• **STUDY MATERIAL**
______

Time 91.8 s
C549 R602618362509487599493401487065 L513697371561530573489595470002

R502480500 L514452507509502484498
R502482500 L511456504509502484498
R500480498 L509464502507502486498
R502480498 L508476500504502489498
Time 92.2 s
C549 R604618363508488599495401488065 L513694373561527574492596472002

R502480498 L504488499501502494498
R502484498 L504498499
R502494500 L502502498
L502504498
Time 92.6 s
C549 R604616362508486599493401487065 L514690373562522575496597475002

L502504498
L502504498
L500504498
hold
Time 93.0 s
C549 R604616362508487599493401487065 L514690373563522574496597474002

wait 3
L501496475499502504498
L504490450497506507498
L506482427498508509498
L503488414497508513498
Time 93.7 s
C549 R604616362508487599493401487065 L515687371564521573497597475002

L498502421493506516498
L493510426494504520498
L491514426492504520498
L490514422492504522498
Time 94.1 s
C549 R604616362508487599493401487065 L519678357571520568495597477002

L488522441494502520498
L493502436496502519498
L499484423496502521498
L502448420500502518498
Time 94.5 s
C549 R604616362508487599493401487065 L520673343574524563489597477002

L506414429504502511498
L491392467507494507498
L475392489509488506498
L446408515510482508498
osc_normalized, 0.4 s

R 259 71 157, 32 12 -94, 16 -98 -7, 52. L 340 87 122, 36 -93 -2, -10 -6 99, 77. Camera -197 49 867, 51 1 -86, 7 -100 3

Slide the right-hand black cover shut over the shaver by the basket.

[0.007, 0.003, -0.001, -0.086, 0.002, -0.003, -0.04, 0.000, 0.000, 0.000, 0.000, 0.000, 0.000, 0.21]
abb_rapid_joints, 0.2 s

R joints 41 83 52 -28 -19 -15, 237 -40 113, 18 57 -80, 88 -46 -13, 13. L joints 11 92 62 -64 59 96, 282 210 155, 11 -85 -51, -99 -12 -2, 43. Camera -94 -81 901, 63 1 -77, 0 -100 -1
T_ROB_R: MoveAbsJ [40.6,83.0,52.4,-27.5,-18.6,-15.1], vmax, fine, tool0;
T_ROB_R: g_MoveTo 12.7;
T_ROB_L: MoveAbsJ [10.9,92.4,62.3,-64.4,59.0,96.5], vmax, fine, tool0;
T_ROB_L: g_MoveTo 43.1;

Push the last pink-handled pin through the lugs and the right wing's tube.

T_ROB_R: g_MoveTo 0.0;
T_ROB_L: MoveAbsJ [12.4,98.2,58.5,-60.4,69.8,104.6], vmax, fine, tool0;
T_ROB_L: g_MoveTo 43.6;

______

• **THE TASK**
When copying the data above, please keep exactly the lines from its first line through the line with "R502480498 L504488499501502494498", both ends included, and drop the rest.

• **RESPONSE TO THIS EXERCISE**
Time 91.8 s
C549 R602618362509487599493401487065 L513697371561530573489595470002

R502480500 L514452507509502484498
R502482500 L511456504509502484498
R500480498 L509464502507502486498
R502480498 L508476500504502489498
Time 92.2 s
C549 R604618363508488599495401488065 L513694373561527574492596472002

R502480498 L504488499501502494498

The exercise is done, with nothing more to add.